That is how I feel about "heart running" and "head running". Perhaps I am just rationalizing my way into making myself a heart runner. Perhaps I have tried too hard to put boundaries around this topic in an effort to answer the questions. The beauty of the conversation is that I think it really mirrors how we approach life. Life is such an amazing journey. But it is a journey without guarantees. The best way to ensure success is to learn to enjoy the ride and all the unique aspects that make it your own.

Sunday, November 20, 2011

Weekly Training Wrap - 11/14 – 11/20

This was technically my first taper week. But, other than no midweek MLR, it was still a pretty darn tough week of running. It is hard to express how satisfied I am with the week. Sunday's repeats were particularly satisfactory. Observing my HR and recovery capabilities, I am supremely confident that I have finally located my lactate threshold.
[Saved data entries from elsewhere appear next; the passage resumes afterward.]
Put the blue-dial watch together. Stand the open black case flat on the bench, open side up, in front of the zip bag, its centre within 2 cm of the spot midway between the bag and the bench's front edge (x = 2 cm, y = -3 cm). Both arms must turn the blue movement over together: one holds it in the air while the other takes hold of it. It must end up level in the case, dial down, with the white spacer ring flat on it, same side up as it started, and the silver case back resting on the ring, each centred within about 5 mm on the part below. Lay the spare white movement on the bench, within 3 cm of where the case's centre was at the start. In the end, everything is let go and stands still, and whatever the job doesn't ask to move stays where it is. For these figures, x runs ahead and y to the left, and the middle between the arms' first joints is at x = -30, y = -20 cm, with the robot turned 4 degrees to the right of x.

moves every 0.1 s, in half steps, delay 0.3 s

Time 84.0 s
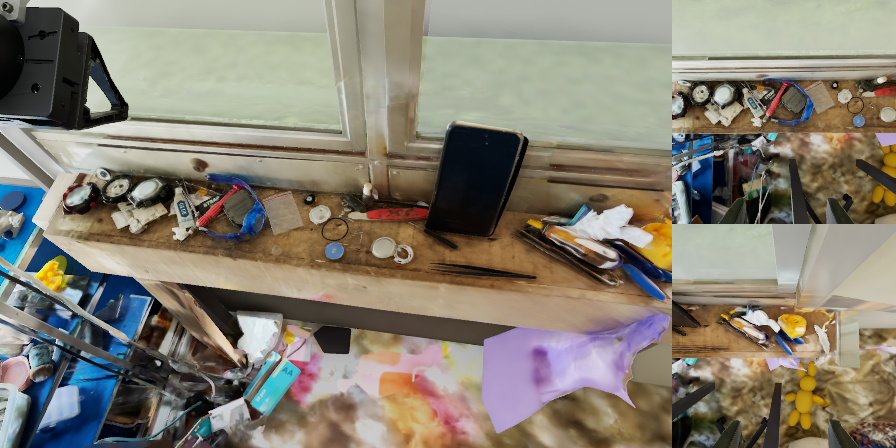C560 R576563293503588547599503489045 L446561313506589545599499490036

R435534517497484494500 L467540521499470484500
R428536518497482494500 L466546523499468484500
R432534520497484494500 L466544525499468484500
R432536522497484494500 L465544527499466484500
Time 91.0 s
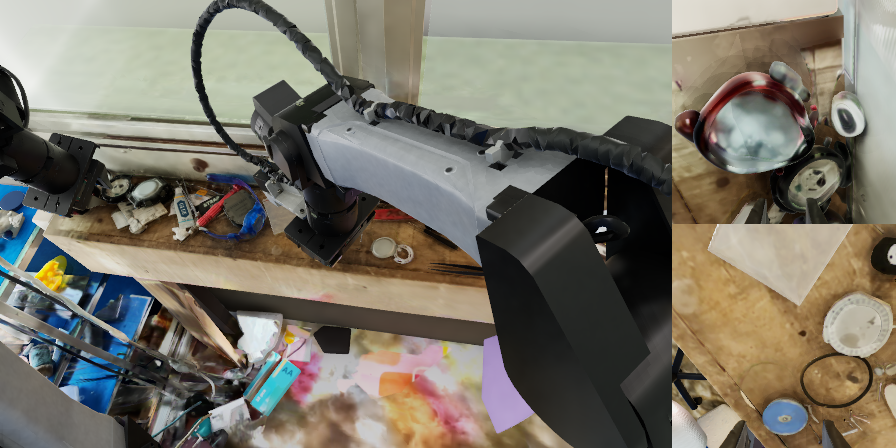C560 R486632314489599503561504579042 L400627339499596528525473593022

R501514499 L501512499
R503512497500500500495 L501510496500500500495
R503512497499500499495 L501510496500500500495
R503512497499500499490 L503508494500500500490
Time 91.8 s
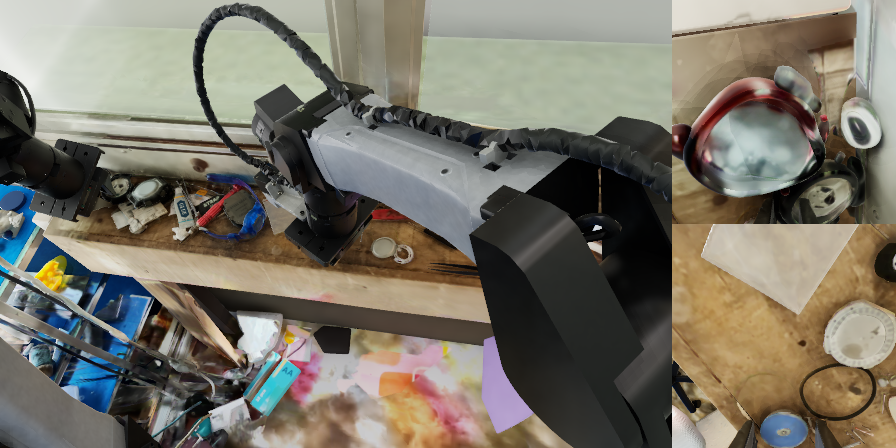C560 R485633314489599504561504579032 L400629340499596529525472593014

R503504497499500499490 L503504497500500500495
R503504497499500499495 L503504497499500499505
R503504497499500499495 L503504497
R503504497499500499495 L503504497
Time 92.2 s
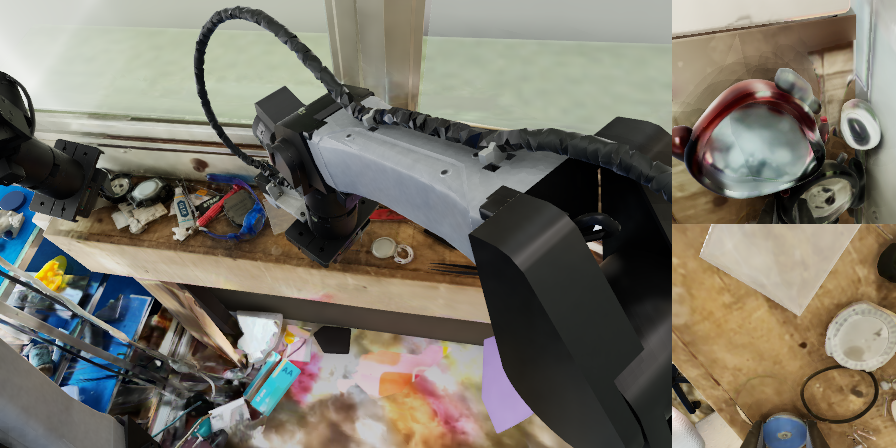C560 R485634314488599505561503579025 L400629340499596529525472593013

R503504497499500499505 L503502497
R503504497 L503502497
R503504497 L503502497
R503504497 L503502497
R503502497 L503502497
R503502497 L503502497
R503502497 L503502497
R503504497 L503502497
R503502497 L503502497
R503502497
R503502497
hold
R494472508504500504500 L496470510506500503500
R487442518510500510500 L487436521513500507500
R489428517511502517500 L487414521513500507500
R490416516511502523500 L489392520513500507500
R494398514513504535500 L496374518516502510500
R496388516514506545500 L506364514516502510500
Now I need to stay healthy and go make it happen!

Day Miles Notes
Monday Rest
Tuesday 8 5 x 600m intervals (6:13 average pace)
Wednesday 6 Easy pace
Thursday 4 Easy pace
Friday Rest
Saturday 16 Easy/LSD pace
Sunday 12 2 x 4 mile repeats at HMP (7:03 average)
Total 46 About 2400 vertical feet gained

Wednesday, November 16, 2011

Fueling the Runner

Fueling a runner is broken down into two parts:  how much you should eat and what you should eat.  In this first post I will discuss how much to eat and how to determine the right amount for you.  Most of you that know me -- or anyone that has read my story -- know that I have lost more than 65 pounds in the past decade. The majority of that weight loss came in the last two and a half years (40 or 50 pounds of it). Ultimately it took me realizing that eating was the way to weight loss before I could make it happen. Now I am trying to understand how to create a maintenance plan that keeps me feeling energized and fueled for big miles without gaining weight.
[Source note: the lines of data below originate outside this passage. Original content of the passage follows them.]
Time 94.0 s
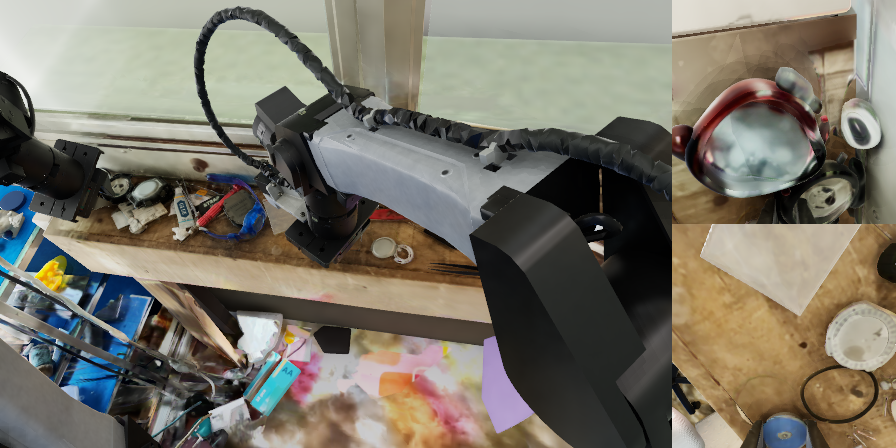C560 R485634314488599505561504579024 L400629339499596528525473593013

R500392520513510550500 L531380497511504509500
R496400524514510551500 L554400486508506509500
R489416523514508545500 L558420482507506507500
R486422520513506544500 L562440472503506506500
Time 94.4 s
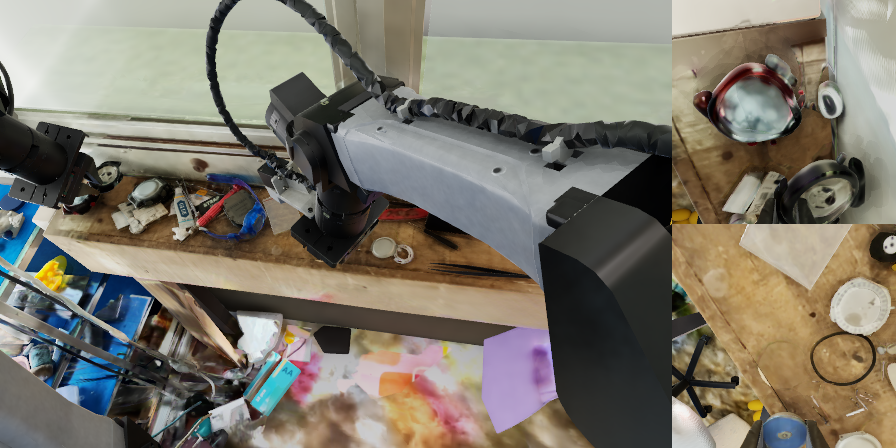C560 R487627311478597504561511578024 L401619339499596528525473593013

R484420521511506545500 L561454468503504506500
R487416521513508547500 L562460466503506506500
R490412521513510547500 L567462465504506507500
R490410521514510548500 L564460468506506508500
Let me begin by laying out some truths, things that took my years to learn and accept. People that don't want to hear the truth about weight loss attribute my story to being a "crazy runner" that logs "sick miles". They don't want to hear that I gained weight during training for my first marathon. Like most people, I viewed the calories I burned as a license to eat more. That mentality is the primary reason that running is not a great way to lose weight. In fact, exercise in general is not the way to lose weight. An hour of exercise is generally less than 1,000 calories for even the most rigorous workouts. One extra helping of dessert or one more cheeseburger can erase that hard work in minutes. What's worse, most people work out for closer to thirty minutes of minimally rigorous exercise -- burning maybe 300 or 400 calories -- and then reward themselves with extra food. They unintentionally create a bigger imbalance between their calorie intake and expenditure. It only takes 100 extra calories a day to gain 10 pounds in one year.  That is less than one soda or one cookie or just a handful of chips to gain 10 pounds! Exercise is great for a weight maintenance plan, but it is lousy as a weight loss plan. I suggest to readers that you view exercise as a motivation to eat less. Don't waste your hard work!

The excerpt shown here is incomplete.